Cookies help us deliver our Services. By using our Services, you agree to our use of cookies. Learn More.

The Darkest Part Of Demon Slayer That Almost Went Unnoticed

Recent hit anime "Demon Slayer" originated as a manga serialized in Weekly Shonen Jump. The "shonen" portion of the title literally means "boy" (via Jisho) while more broadly referring to a subgenre within the anime and manga industry. Successful shonen series oftentimes run for considerable lengths of time — in the case of "Naruto," for example, the series initially lasted for 700 chapters in total only for its storyline to continue in sequel series "Boruto," which is still running to this day.

Because of the scope of works like "Naruto," shonen anime and manga stories often sort heroes and villains alike into groups or ranks that serve to organize their large casts of characters. In the case of "Demon Slayer," the majority of its heroes are representatives of the Demon Slayer Corps, an organization dedicated to eradicating villainous demons from the world. At its head are nine Hashira, a position granted to the most capable among all demon hunters.

The demons, meanwhile, are headed by Demon King Muzan Kibutsuji. Directly underneath him in the demon hierarchy are the Twelve Kizuki, divided into six Upper Ranks and six Lower Ranks, representing the strongest warriors demonkind has to offer.
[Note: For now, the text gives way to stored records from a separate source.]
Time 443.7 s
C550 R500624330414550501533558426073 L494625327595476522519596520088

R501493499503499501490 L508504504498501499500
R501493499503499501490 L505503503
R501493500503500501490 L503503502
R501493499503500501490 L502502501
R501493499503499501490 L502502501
The finale of the first season of "Demon Slayer" grants viewers a look at major behind-the-scenes developments within the ranks of the Twelve Kizuki, amounting to what some viewers may not realize is one of the darkest moments in the show's run thus far.

Demons are people too

Oftentimes, individual demons in "Demon Slayer" aren't entirely unsympathetic. Over the course of Tanjiro's fight with Drum Demon Kyogai, for example, it's revealed that Kyogai's villainy is motivated by a simple desire for respect as an artist. Spider demon Rui, meanwhile, turned to villainy primarily due to wanting a functional human body and a caring family. Tanjiro even meets Tamayo, a benevolent demon, while perpetually accompanied by his demonic sister Nezuko. In short, then, even bloodthirsty demons possess markedly human characteristics in the world of "Demon Slayer."

In the Season 1 finale, demon leader Muzan addresses the members of the Lower Ranks of the Twelve Kizuki, who total five following Rui's defeat. After some scolding, Muzan murders four of the remaining five members out of anger. Presumably, those demons had sympathetic, human backstories too, so their unceremonious deaths contrast starkly with, for example, Tanjiro complimenting Kyogai's demonic abilities, thus granting him the acknowledgment of the artistic skills he coveted in his human life before his death.

Not only does Muzan treat the demons they slaughter as disposable, but as the Demon King, Muzan is something of a parental figure. So, not only is their act a waste of human-ish life but a familial betrayal. At a glance, Muzan killing four underlings may appear to be villainy as expected from the series' big bad, but underneath the surface, Muzan reveals their true colors at that moment as a villain as heartless as they are ruthless.